Software tools developed and maintained by the Computational Biology group.


INCanTeSIMO - An integrative method for the prediction of signalling molecules inducing cellular transitions.

This method relies on the assumption that specific transcription factors (TFs) are regulated by signalling pathways and act on gene regulatory networks (GRNs), representing the interface between the two regulatory layers. Using a probabilistic approach, the effect of signalling perturbations on the interface TFs is assessed. In order to select the molecules whose activation or inhibition is more likely to trigger the desired cellular transition, exhaustive in silico perturbations of the interface TFs are performed and their effect on the GRN state is evaluated. This method requires minimum data input, in the form of one gene expression profile for each of the initial and final cellular states, therefore representing a generally applicable tool for the discovery of signalling perturbations inducing any cellular transition. The application is freely available for academic, non-profit use. (Nucleic Acid Research)[code]

Markovchain_signaling_model - A Markov chain-based computational approach to identify age-related signals induced by the niche that contribute to induction of neural stem cell quiescence.

This computational approach aims at unveiling neural stem cell-intrinsic signaling intermediates that are likely to maintain a specific cell state dictated by niche signals via a sustained effect on the downstream gene regulatory network. The approach is based on the rationale that a constant niche effect should induce sustained activation/inhibition of specific stem cell signaling pathways in most of the cells within heterogeneous populations exhibiting the same phenotype (niche determinants). This view of stem cell-niche interactions shifts the focus of the problem towards the constant niche effect on key stem cell signaling, instead of accounting for niche composition and its interaction with the stem cells explicitly. Based on this rationale, we have developed this method relying on a Markov chain model of signal transduction for the identification of niche determinants of stem cell quiescence in old mice. The method represents a novel way to model sustained signaling mediated by the niche by considering that once the signal from the niche reaches downstream transcription factors, it starts again from the niche in an iterative manner, consequently producing a sustained signal transduction. (Cell 2019) [source]


TranSyn - Transcriptional synergy as an emergent property defining cell subpopulation identity enables population shift

TransSyn is a computational tool for identifying synergistic transcriptional cores that determine cell subpopulation identities. The method is based on the notion that cell subpopulation identity is an emergent property arising from a synergistic activity of multiple transcription factors that stabilizes their gene expression levels. TransSyn uses single-cell RNA-seq data as input, and performs a dynamic search for an optimal synergistic transcriptional core that defines the subpopulation identity, using an information theoretic measure of synergy. The identified transcriptional core can be used for conversion of a subpopulation into another.
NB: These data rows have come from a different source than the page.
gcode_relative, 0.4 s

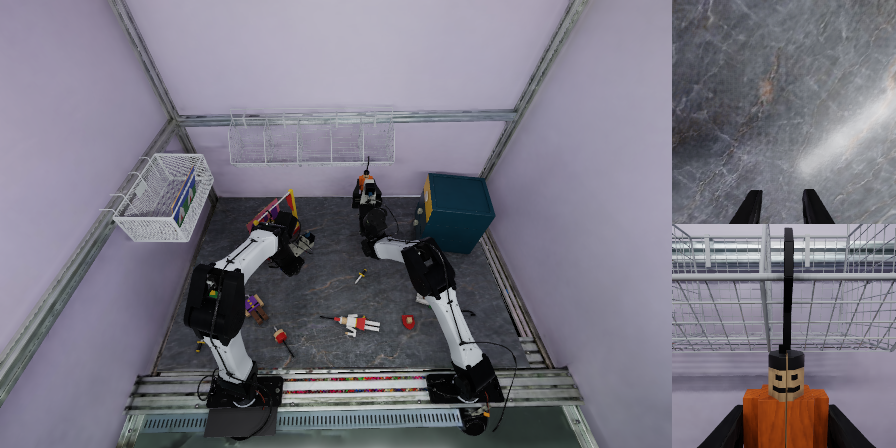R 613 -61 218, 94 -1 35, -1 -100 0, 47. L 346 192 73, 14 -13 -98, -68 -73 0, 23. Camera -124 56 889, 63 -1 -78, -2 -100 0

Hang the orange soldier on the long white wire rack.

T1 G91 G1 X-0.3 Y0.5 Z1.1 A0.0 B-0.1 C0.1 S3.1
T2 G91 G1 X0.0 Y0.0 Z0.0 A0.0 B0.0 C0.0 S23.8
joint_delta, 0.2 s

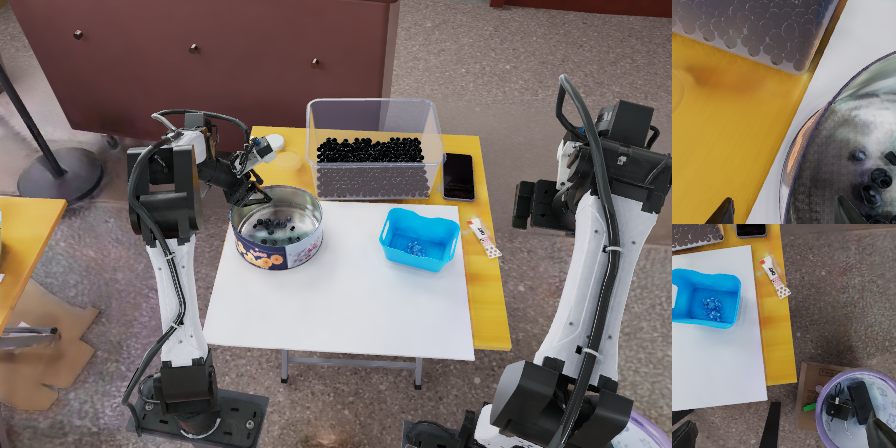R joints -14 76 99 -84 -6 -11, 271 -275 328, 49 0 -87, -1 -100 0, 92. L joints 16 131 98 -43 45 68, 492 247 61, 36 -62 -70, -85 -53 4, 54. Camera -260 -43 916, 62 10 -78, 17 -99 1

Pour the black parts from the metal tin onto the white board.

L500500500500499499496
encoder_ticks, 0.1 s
The application is freely available for academic, non-profit use.
(Nature Communications 2018) [source]


SeesawPred - A Web Application for Predicting Cell-fate Determinants in Cell Differentiation

A web application that, based on a gene regulatory network (GRN) model of cell differentiation, can computationally predict cell-fate determinants from transcriptomics data. The method relies on the assumption that the stem/progenitor cell phenotype is maintained in a metastable state by the opposing cell-fate determinants, which are part of interconnected feedback loops. SeesawPred correctly predicted known cell-fate determinants on various cell differentiation examples in both mouse and human. It allows the user to upload gene expression data and does not rely on pre-compiled reference data sets, enabling its application to novel differentiation systems. The application is freely available for academic, non-profit use. (Scientific Reports 2018) [website] [source]
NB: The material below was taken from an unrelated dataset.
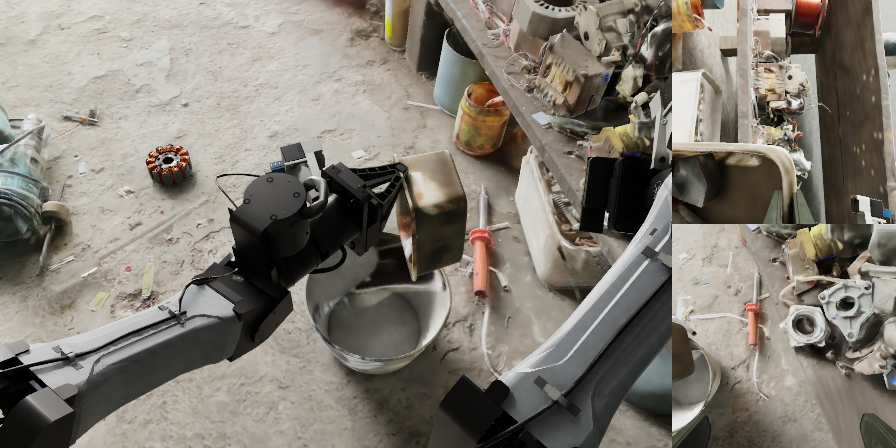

RefBool - A reference-based algorithm for booleanizing gene expression data

The identification of genes or molecular regulatory mechanisms implicated in biological processes often requires the discretization of gene expression data. In order to overcome the lack of certainty inherent in current methodologies and to improve the process of discretization, we developed RefBool, a reference-based algorithm for discretizing gene expression data. Instead of requiring each measurement to be classified as active or inactive, RefBool allows for the classification of a third state that can be interpreted as an intermediate expression of genes. Furthermore, each measurement is associated to a p- and q-value indicating the significance of each classification. (Bioinformatics 2017) [code]
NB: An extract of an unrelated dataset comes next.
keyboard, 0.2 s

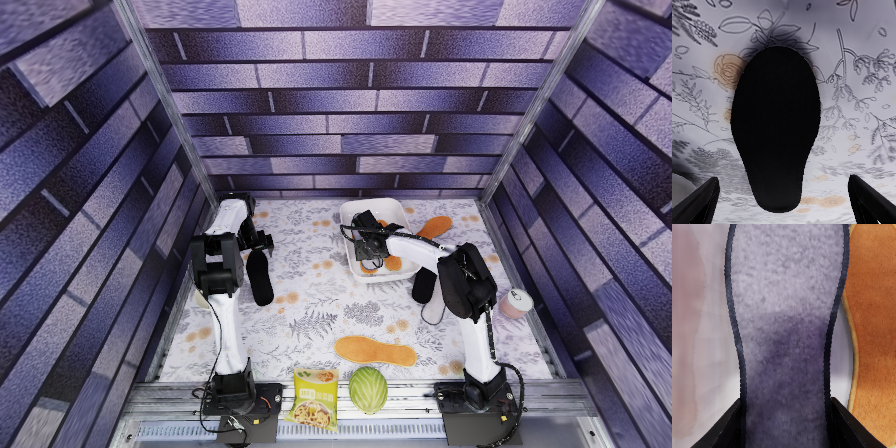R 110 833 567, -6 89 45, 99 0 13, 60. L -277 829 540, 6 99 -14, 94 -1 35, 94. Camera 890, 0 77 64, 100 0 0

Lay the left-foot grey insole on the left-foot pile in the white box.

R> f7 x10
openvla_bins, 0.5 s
PRUNET - Discrete Logic Modelling Optimization to Contextualize Prior Knowledge Networks

A user-friendly software tool designed to address the contextualization of a prior knowledge gene regulatory networks (PKN) using a booleanized representation of observed expression profiles corresponding to stable cellular phenotypes. PRUNET constitutes a tool for the automatic curation of a PKN to make it suitable for describing biological processes under particular experimental conditions. The general applicability of the implemented algorithm makes PRUNET suitable for a variety of biological processes, for instance cellular reprogramming or transitions between healthy and disease states.